Directed and written by Jonathan Goldstein and John Francis Daley (Horrible BossesGame Night), Vacation has Ed Helms as the grown-up Rusty Griswold and married to Debbie (Christina Applegate), with whom he has two kids — James (Skyler Gisondo) and Kevin (Steele Stebbins).

To recapture the fun of his childhood vacations, he rents a Tartan Prancer and puts his family in the car for a trip to Wally World. Unlike his father’s trip, it’s his son James who keeps running into his dream girl, Adena (Catherine Missa). Well, there is a scene where Rusty does flirt with another mystery woman (Hannah Davis Jeter) but she quickly wrecks into a truck.

They also meet up with Rusty’s sister Audrey (Leslie Mann), who is now married to anchorman Stone Crandall (Chris Hemsworth) and his parents, which is a nice use of Chevy Chase and Beverly D’Angelo.  Actually, the guest roles are way better than the cast, as Charlie Day is great as a suicidal river guide, Norman Reedus is a trucker chasing the Griswolds and when Rusty and Debbie try to make love where Utah, Colorado, Arizona and New Mexico meet, they are almost busted by Tim Heidecker, Nick Kroll, Kaitlin Olson and Michael Peña.

It’s a movie with a few funny scenes but come on. This is a Vacation movie.
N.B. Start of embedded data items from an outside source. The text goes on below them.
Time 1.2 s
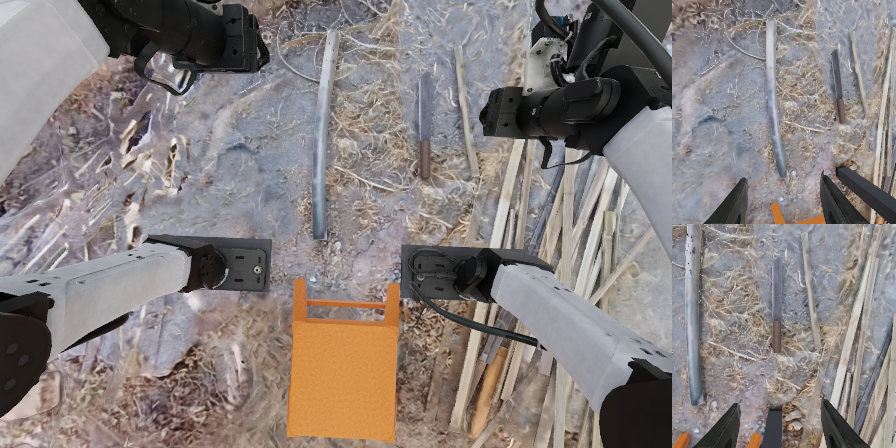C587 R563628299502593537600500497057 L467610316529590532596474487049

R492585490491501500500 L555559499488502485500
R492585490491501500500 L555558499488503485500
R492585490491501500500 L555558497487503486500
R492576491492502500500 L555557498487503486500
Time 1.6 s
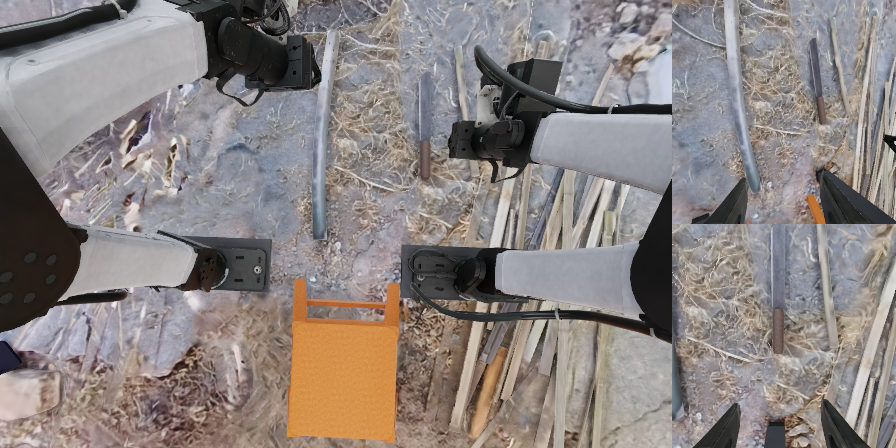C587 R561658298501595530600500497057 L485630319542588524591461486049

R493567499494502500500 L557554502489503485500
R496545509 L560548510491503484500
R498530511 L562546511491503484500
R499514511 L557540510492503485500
It needs to be more and there was no way it could be as good as the past, just like your childhood vacation.

PITTSBURGH MADE: Me and Earl and the Dying Girl (2015)

Writer Jesse Andrews was born in Pittsburgh and his family home in Point Breeze was used as lead character Greg’s (Thomas Mann) house in the film, while Rachel’s (Olivia Cooke) house is in Squirrel Hill and Earl’s (RJ Cyler) house is in Braddock. This film actually gives a pretty good tour of the city, as the old Schenley High School, The Warhol, Copacetic Comics and Oakland all show up.
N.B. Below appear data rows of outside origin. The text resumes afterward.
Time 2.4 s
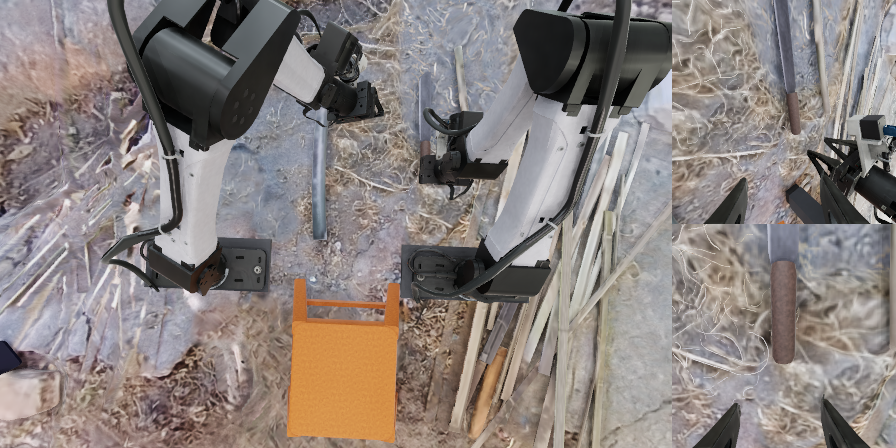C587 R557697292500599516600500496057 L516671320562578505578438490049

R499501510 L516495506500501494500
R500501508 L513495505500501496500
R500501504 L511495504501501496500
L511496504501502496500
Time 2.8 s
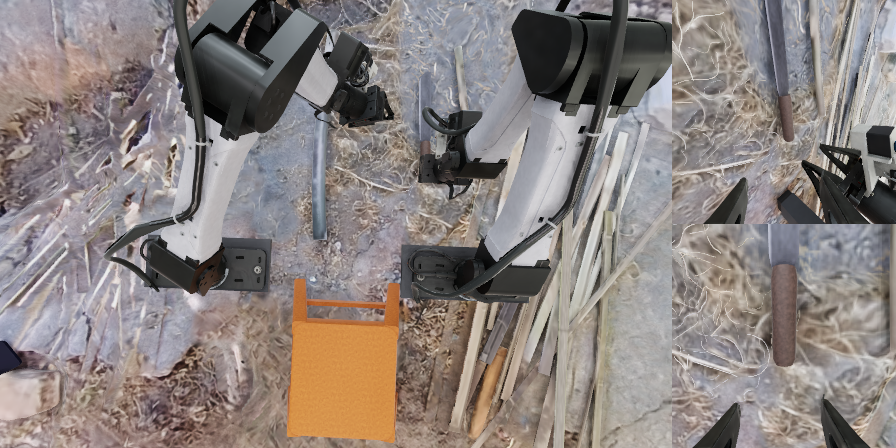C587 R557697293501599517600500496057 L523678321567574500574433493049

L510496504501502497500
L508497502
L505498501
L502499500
I first watched this because it was directed by Alfonso Gomez-Rejon, who did such a phenomenal job on the reimagined The Town That Dreaded Sundown.
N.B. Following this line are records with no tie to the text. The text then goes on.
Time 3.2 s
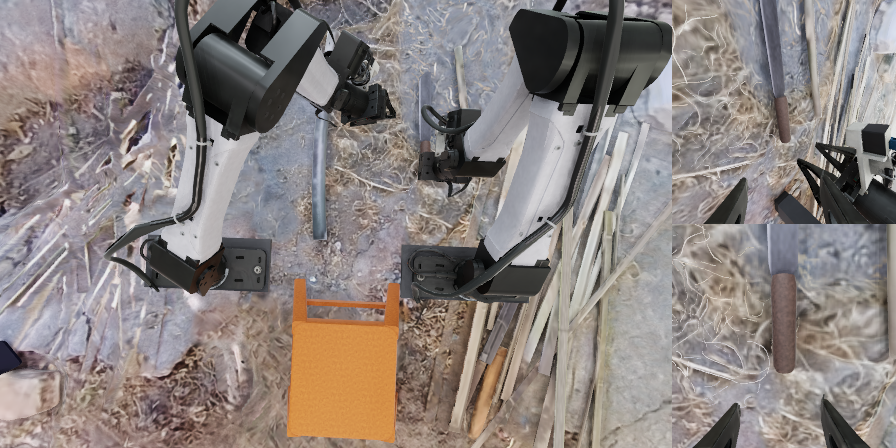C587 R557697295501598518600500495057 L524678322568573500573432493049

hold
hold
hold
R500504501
Greg’s parents — Nick Offerman and Connie Britton — force him to spend time with Rachel, who is suffering from leukemia and not attending school. As she grows sicker and loses her hair, Greg assures us that she does not die in the end. To keep her spirits up, he shares the film parodies that he creates with his co-worker — he is afraid to say friend about anyone — Earl.

Greg begins to neglect school — and even a popular girl named Madison (Katherine C. Hughes) as he struggles to stay positive as Rachel gets worse. He even loses his friendship with his collaborator as they finish making a movie to try and help her spirits.

I can’t think about this movie without tearing up  Gomez-Rejon made it in the attempt to create a more personal movie and deal with the loss of his father. It really says something about growing up and the people we gain and lose as we stumble through life. I recommend it highly.